My first thought upon reading that was: "Oh great. More oil-based croynism." And it's true that oil has been a death sentence for many countries seeking to democratize. John Judis writes for The New Republic on March 23rd 2003 (sub. only):
"After the colonial powers departed at the end of World War II, oil provided the newly independent governments of the Middle East a veritable windfall--either through concessions or later through outright ownership of their country's oil facilities. With their new income, the states' kings, emirs, and sheiks were no longer dependent on their countries' merchants or workers for tax income. They could finance their governments entirely out of oil revenues. They could also use these oil revenues to buy off the citizenry through social-welfare systems, state jobs, land grants, and lucrative contracts. Their citizens became passive recipients of government largesse--paying no taxes and receiving no representation."

However, upon further reading I became convinced that the New Partisan's plan could dodge these harms.
"For the first time in the history of Iraq, indeed of oil nations generally, the new government would be offering each and every citizen a real, guaranteed ownership share in an asset that has been long since nationalized and regarded as a public patrimony. Establishment of the Freedom Trust would dispel the fantasy that this war was waged by the U.S. to somehow steal Iraqi oil. The Freedom Trust would instantly offer a stark contrast with the Saddam regime’s practice of stealing and wasting oil revenues on weapons, palaces and luxuries for a tiny elite of privileged cronies."

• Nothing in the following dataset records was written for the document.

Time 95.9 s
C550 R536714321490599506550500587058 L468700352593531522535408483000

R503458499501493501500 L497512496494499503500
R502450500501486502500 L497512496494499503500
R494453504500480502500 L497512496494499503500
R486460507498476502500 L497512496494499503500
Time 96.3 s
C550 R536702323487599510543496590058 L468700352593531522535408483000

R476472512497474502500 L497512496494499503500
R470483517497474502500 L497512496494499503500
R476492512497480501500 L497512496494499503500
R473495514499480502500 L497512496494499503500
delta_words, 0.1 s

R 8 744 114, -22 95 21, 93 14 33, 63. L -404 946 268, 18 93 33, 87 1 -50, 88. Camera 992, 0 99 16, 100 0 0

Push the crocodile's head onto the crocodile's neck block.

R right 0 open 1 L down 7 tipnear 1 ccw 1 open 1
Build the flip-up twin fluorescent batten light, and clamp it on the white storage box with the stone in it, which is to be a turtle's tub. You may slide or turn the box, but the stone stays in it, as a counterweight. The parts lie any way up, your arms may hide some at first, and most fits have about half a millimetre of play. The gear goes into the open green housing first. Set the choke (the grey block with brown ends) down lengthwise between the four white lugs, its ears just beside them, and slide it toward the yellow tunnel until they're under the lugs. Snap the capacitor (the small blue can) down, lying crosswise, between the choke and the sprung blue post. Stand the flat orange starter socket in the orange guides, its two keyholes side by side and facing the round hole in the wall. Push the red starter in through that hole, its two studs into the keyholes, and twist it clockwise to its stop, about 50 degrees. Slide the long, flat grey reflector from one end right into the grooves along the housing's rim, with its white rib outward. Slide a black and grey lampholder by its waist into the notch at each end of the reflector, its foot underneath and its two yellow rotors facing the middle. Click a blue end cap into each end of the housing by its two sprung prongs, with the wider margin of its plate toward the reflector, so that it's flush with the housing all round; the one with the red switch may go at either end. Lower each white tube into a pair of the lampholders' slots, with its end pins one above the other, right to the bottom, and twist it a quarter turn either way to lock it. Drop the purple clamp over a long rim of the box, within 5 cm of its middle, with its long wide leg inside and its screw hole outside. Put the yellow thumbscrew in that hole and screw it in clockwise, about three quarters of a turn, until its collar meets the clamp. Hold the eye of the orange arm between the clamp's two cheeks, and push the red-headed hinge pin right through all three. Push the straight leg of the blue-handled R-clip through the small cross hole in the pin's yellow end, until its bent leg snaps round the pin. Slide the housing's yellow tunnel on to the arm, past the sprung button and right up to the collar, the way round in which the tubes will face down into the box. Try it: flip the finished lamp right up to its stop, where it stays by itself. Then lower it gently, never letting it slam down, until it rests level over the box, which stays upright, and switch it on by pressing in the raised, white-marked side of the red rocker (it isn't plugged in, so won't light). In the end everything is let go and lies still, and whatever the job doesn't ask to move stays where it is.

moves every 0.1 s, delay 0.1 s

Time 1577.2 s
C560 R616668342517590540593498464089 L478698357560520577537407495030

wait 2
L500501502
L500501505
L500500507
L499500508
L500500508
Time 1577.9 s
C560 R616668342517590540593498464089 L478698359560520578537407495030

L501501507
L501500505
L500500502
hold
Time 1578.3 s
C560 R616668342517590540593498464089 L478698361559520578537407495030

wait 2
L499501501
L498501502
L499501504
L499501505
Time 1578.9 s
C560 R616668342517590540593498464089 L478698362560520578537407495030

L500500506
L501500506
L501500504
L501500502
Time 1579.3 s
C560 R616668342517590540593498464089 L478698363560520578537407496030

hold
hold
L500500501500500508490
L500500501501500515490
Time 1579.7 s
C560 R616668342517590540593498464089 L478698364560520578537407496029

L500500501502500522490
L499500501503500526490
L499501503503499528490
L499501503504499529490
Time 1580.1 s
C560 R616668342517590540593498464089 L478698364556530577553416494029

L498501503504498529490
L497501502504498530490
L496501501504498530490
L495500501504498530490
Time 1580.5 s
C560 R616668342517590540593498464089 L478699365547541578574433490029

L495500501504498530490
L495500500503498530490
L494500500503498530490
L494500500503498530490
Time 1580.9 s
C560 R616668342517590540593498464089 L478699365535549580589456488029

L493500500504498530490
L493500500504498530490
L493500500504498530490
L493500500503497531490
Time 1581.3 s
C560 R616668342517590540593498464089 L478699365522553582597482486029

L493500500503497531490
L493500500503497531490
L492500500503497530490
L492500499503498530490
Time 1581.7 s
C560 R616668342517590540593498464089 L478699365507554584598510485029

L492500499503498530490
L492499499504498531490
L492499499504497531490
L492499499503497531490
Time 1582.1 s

By putting the oil revenue in private accounts, rather than in the control of easily corruptable government bureaucrats, this plan sidesteps the potential for cronyism present in most oil-based democratization schemes. Instead of being dependent on the government for oil largesse, the people gain a direct ownership stake in their society independent of whatever the government chooses to do. By giving them that stake, suddenly the terrorists aren't fighting against the American infidels, they're fighting against the Iraqi future. This, in turn, could take the rug out from under the insurgencies support. And because it can be applied equally to all the ethnic groups in Iraq, it can help mend the secretarian-based divides the insurgency has helped to create. All in all, an intriguing plan.